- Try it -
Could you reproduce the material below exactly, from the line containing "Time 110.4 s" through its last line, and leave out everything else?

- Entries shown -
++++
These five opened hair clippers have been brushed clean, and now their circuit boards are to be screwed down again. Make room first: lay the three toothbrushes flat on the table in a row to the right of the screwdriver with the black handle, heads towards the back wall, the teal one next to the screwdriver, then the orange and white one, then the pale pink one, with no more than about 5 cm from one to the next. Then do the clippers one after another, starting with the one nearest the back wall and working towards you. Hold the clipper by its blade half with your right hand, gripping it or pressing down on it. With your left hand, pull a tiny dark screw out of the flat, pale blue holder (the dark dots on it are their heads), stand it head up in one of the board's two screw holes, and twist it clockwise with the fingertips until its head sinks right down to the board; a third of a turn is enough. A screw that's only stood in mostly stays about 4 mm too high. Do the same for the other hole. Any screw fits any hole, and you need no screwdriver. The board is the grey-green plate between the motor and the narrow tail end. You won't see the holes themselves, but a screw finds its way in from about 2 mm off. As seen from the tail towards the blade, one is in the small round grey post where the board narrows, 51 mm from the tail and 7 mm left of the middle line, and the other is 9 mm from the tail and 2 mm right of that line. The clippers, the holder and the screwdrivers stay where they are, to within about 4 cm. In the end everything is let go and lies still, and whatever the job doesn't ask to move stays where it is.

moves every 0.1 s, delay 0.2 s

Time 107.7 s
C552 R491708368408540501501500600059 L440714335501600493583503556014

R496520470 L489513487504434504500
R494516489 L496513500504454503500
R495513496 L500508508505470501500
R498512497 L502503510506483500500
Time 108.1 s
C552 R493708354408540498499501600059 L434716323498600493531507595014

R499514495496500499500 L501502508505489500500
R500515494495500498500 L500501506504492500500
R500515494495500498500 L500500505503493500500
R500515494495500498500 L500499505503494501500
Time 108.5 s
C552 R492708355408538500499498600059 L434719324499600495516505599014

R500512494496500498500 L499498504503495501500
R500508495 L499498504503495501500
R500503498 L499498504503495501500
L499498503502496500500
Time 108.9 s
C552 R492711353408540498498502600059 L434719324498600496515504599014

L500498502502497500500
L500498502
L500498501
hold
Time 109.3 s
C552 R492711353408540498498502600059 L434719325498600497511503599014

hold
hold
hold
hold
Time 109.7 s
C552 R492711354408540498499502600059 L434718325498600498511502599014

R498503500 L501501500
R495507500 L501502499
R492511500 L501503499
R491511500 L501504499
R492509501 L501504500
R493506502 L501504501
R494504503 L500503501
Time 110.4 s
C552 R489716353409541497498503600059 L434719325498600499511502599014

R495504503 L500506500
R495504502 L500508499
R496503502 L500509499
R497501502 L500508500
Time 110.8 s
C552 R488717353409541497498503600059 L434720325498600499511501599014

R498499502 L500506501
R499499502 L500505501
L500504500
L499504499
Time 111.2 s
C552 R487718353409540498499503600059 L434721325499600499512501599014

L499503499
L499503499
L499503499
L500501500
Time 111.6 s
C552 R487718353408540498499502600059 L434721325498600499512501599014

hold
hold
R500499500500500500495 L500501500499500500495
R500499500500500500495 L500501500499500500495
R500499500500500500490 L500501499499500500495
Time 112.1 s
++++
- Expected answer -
Time 110.4 s
C552 R489716353409541497498503600059 L434719325498600499511502599014

R495504503 L500506500
R495504502 L500508499
R496503502 L500509499
R497501502 L500508500
Time 110.8 s
C552 R488717353409541497498503600059 L434720325498600499511501599014

R498499502 L500506501
R499499502 L500505501
L500504500
L499504499
Time 111.2 s
C552 R487718353409540498499503600059 L434721325499600499512501599014

L499503499
L499503499
L499503499
L500501500
Time 111.6 s
C552 R487718353408540498499502600059 L434721325498600499512501599014

hold
hold
R500499500500500500495 L500501500499500500495
R500499500500500500495 L500501500499500500495
R500499500500500500490 L500501499499500500495
Time 112.1 s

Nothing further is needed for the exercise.